De kantonrechter ziet in dit geval geen aanleiding om aan [opposant] een terme de grâce te verlenen. Zoals hiervoor is overwogen is de huurachterstand aanzienlijk en ligt de oorzaak van het oplopen van de huurachterstand in de risicosfeer van [opposant] . Naar het oordeel van de kantonrechter kan in de gegeven omstandigheden niet van Woongroen worden verlangd de huurovereenkomst nog langer voort te zetten, ook niet nu [opposant] tijdens de mondelinge behandeling heeft aangegeven de huurachterstand in één keer te kunnen gaan betalen. Die stelling heeft naar het oordeel van de kantonrechter onvoldoende handen en voeten gekregen en komt gelet op de huurachterstand die alleen maar is opgelopen, te laat.
3.7.
De kantonrechter ziet ook geen aanleiding om de ontruimingstermijn op zes maanden te stellen. [opposant] heeft voldoende de tijd gehad om naar vervangende woonruimte op zoek te gaan en kan, zoals ook overwogen onder 3.4, zijn woning door anderen laten ontruimen.
3.8.
De kantonrechter geeft tot slot wel aan Woongroen in overweging om met [opposant] een nieuwe huurovereenkomst te sluiten, wanneer [opposant] de huurachterstand volledig heeft betaald en hij als gevolg van een voor hem succesvol verlopen hoger beroep niet van zijn vrijheid beroofd zou zijn. Woongroen heeft immers tijdens de mondelinge behandeling aangegeven dat zij [opposant] in dat geval niet zal weigeren als hij weer aanspraak wil maken op een woning via Woongroen.
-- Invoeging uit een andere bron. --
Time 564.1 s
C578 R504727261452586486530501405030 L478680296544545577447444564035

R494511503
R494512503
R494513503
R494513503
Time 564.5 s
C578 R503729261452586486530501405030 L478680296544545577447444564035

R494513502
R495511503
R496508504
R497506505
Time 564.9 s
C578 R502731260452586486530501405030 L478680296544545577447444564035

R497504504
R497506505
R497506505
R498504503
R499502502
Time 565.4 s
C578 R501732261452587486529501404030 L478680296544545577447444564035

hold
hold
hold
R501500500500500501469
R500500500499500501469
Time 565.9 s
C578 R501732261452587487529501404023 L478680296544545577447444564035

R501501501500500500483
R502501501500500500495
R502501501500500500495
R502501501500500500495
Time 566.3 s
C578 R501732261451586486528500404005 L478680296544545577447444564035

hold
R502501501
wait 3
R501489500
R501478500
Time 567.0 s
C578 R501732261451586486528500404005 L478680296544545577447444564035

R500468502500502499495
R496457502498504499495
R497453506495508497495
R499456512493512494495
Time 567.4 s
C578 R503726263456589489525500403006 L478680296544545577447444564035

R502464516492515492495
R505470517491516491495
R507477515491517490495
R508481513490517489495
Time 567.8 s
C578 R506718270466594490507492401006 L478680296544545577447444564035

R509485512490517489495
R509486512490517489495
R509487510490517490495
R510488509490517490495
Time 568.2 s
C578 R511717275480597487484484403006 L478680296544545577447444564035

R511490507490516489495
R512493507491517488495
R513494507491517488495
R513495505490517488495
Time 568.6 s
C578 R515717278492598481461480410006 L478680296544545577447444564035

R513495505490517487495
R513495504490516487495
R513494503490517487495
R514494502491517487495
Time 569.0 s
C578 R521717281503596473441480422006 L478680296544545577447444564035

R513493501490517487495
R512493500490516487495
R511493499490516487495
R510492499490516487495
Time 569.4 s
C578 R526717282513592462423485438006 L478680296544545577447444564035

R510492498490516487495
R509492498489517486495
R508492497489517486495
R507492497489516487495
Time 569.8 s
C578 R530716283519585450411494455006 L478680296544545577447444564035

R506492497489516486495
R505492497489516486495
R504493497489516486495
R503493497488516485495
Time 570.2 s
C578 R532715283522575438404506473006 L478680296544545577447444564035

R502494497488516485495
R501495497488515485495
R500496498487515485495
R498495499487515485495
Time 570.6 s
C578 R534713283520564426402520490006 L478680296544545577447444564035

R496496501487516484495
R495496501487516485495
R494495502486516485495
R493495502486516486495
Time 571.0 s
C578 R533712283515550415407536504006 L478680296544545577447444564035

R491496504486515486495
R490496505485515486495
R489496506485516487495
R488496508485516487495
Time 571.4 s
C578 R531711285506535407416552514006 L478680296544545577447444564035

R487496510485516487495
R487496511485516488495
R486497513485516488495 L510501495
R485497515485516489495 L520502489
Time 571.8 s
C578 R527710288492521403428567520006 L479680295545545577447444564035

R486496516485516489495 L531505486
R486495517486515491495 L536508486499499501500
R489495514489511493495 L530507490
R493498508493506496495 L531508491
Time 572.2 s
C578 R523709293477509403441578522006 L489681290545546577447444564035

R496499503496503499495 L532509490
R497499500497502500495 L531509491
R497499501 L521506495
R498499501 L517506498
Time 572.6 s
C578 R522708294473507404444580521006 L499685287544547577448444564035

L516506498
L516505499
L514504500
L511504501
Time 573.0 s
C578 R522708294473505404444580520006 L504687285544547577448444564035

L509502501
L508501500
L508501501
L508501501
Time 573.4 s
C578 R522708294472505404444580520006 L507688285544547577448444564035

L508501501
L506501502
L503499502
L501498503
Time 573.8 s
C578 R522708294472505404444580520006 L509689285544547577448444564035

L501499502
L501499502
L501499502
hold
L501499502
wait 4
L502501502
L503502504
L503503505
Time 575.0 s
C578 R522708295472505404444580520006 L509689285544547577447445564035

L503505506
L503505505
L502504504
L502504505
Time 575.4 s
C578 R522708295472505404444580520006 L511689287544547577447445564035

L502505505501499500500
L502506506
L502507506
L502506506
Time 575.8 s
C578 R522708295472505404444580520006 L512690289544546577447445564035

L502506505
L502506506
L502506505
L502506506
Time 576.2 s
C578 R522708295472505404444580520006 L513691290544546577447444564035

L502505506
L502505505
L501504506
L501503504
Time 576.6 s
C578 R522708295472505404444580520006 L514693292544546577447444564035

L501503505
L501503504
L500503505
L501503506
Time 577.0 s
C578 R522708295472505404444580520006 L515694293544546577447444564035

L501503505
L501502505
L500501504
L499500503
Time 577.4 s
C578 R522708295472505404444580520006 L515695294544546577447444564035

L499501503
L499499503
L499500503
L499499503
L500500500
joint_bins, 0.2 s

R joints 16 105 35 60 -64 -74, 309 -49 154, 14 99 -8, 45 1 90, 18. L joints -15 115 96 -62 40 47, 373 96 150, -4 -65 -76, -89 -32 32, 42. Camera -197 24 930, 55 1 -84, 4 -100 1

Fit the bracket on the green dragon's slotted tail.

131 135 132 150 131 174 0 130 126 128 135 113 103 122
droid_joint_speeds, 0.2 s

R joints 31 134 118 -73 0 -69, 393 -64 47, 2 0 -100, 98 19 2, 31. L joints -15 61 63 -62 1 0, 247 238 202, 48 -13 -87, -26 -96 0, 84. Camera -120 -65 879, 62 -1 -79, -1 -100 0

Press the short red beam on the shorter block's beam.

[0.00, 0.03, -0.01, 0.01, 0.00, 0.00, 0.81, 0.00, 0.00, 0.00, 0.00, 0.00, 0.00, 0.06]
Wettelijke rente en buitengerechtelijke incassokosten
3.9.
Ten aanzien van de veroordeling tot betaling van de wettelijke rente en de afwijzing van de buitengerechtelijke kosten is het verstekvonnis niet (gemotiveerd) betwist en op de wet gegrond.
Conclusie
3.10.
Op grond van het voorgaande worden de primaire en subsidiaire eisen van [opposant] afgewezen, het verzet ongegrond verklaard en wordt het verstekvonnis tussen partijen bekrachtigd.
Proceskosten
3.11.
[opposant] is in het ongelijk gesteld en moet daarom de proceskosten (inclusief nakosten) betalen. De proceskosten van Stichting Woongroen worden begroot op:
- salaris gemachtigde
204,00
(1 punt × € 204,00)
- nakosten
102,00
(plus de kosten van betekening zoals vermeld in de beslissing)
Totaal
306,00
3.12.
De gevorderde wettelijke rente over de proceskosten wordt toegewezen zoals vermeld in de beslissing.
Uitvoerbaar bij voorraad
3.13.
De kantonrechter zal de beslissing uitvoerbaar bij voorraad verklaren, zoals is gevorderd. Dat betekent dat de beslissing moet worden gevolgd, ook als één van partijen hoger beroep instelt tegen deze beslissing. De beslissing van de kantonrechter geldt in dat geval totdat het gerechtshof een andere beslissing neemt.

4.De beslissing

De kantonrechter:
4.1.
bekrachtigt het verstekvonnis van deze rechtbank van 7 augustus 2024 met zaaknummer 11220429 UC EXPL 24-4879,
4.2.
veroordeelt [opposant] in de kosten van de verzetprocedure, aan de zijde van Woongroen tot dit vonnis vastgesteld op € 306,00, te betalen binnen veertien dagen na aanschrijving daartoe, te vermeerderen met de kosten van betekening als [opposant] niet tijdig aan de veroordelingen voldoet en het vonnis daarna wordt betekend,
4.3.
veroordeelt [opposant] tot betaling van de wettelijke rente als bedoeld in artikel 6:119 BW over de proceskosten als deze niet binnen veertien dagen na aanschrijving zijn betaald,
4.4.
verklaart dit vonnis uitvoerbaar bij voorraad.
Dit vonnis is gewezen door mr. O.P. van Tricht en in het openbaar uitgesproken op 19 februari 2025.